Más tarde, llegada desde Oriente, la Alquimia, titubeante precursora de la Química moderna, intentó prolongar nuestra existencia, sin necesidad de intervenciones divinas, pero sí con manipulaciones a medio camino entre la ciencia y la magia. Es ahí donde nacen los conceptos de la Piedra Filosofal, y su asociado, el Elixir de la Eterna Juventud. No hay pruebas de que aquellas estrafalarias mezclas lograran elevar nuestra esperanza de vida, pero sí en reducirla. Pues aquellos compuestos, tóxicos cuando no explosivos sí que deberían haber incluido la moderna advertencia que dice “No intentéis hacer esto en casa”.
Bastantes años después, la febril búsqueda se traslada al recién descubierto Nuevo Mundo. El explorador español Juan Ponce de León, descubridor de la península de la Florida derrocha tiempo, dinero y entusiasmo en su intento de encontrar la Fuente de la Eterna Juventud, supuestamente un maravilloso manantial que a quienes sus aguas bebían o en ellas se bañaban, le era otorgado instantáneamente el don de la inmortalidad. Pero no faltan quienes imaginan que los astutos indígenas propalaban entre los conquistadores rumores como el de dicha fuente o el mítico Eldorado, la ciudad cubierta de oro, para alejar a las milicias española de sus poblados y lograr que los soldados se perdieran o murieran en aquellas inmensas selvas.

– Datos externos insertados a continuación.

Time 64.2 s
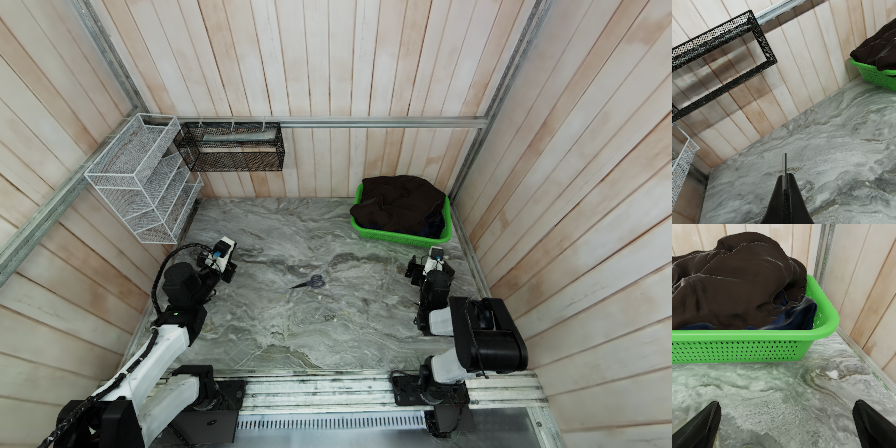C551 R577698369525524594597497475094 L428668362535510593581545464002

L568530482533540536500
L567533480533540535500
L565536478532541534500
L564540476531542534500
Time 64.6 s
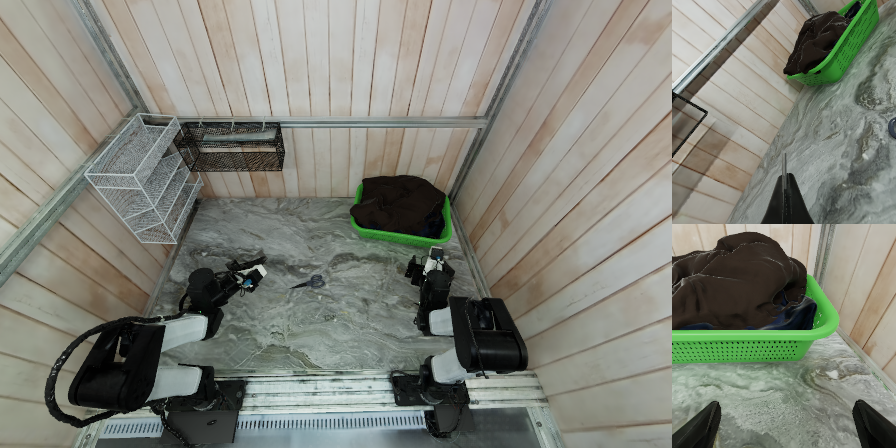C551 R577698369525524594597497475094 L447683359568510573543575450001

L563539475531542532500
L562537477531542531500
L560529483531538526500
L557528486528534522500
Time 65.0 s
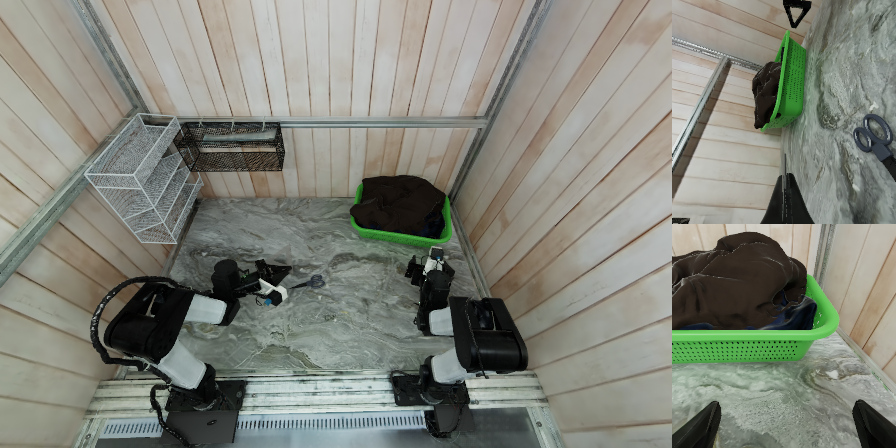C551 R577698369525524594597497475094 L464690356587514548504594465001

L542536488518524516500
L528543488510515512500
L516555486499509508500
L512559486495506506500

El sueño comienza a tomar cuerpo cuando, allá por los años 30 del pasado siglo, se empieza a hablar de los telómeros, misteriosos relojes genéticos que se hallan en los extremos del cromosoma, compuestos por miles de nucleótidos cuya longitud va acortándose a medida que nuestra edad aumenta y finiquitan nuestra vida cuando su tamaño se minimiza. No es fácil manejarlos, y las investigaciones continúan mientras los científicos señalan a otros culpables, tales como los radicales libres que virtualmente nos oxidan como si fuéramos los viejos cascos de hierro de un pecio hundido en el fondo del mar, matarile. Otros nos recomiendan hormonas tales como la melatonina, la cual no carece de posibles efectos adversos.

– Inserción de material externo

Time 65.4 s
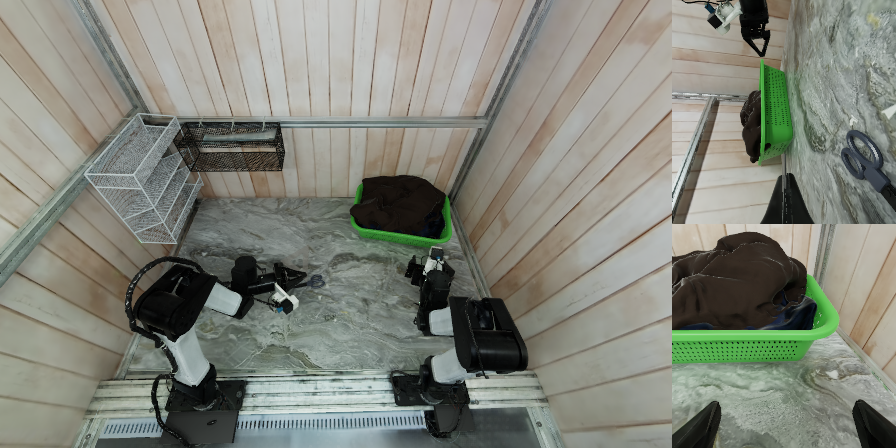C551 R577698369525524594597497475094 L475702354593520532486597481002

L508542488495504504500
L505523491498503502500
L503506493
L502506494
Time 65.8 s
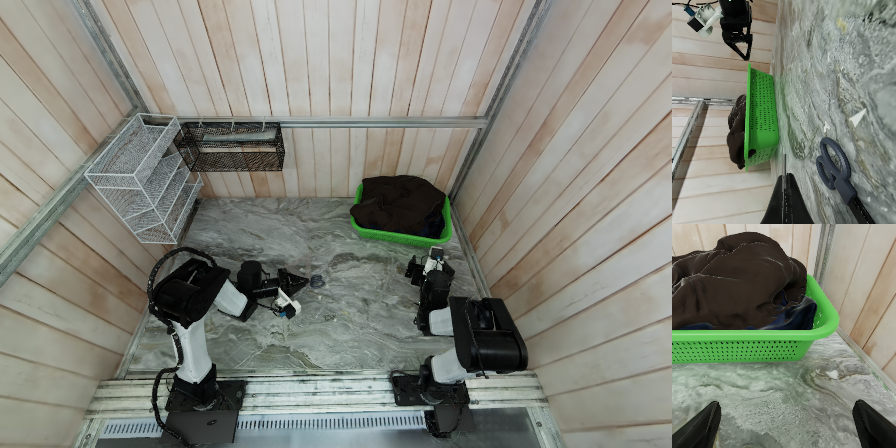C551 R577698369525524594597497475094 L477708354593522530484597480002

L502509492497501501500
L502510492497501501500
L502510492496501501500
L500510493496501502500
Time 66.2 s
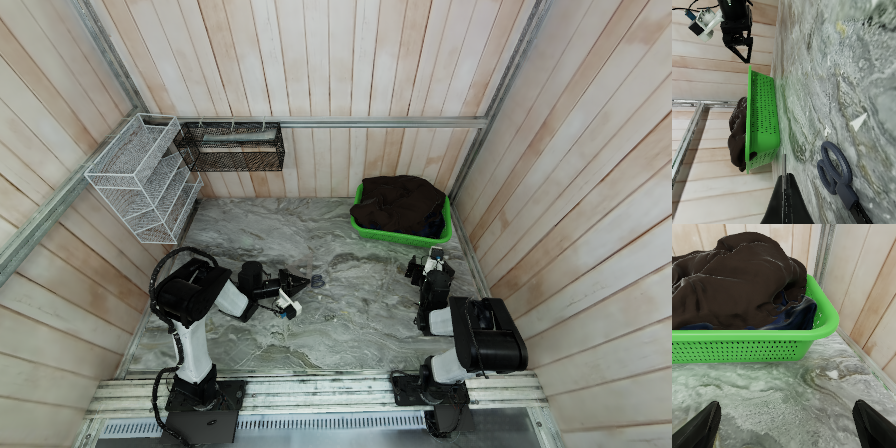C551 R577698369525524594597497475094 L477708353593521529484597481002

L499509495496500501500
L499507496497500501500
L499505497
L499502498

Tan adversos como las famélicas formas de alimentación que algunos investigadores nos proponen. Vamos, que la única forma de alargar nuestra vida sería convirtiéndola en una constante hambruna con dietas hipocalóricas que logran mantener a ratones hambrientos duplicando casi su esperanza de vida y a individuos con menos de 1.000 kilocalorías diarias cuyo lema podría ser “y para qué vivir tanto viviendo tan mal”.

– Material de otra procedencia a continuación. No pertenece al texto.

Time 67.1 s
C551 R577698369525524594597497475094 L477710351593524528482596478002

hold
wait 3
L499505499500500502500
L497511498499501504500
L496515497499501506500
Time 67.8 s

Pero esta vez parece que va en serio. Y que estamos cerca. Yo he escuchado a algún investigador que, en la total seguridad de que sus hipótesis no pertenecían a la ciencia ficción dijo: “Quizá los niños que están naciendo ahora nunca lleguen a morir”. La meta de tener la inmortalidad en nuestras manos, ¿supondrá alcanzar un sueño… o una pesadilla? Otro día hablaremos de ello. Hasta entonces paciencia, viejitos míos.
Abelardo Hernández
Ilustración: La Fuente de la Eterna Juventud, pintada por Lucas Cranach.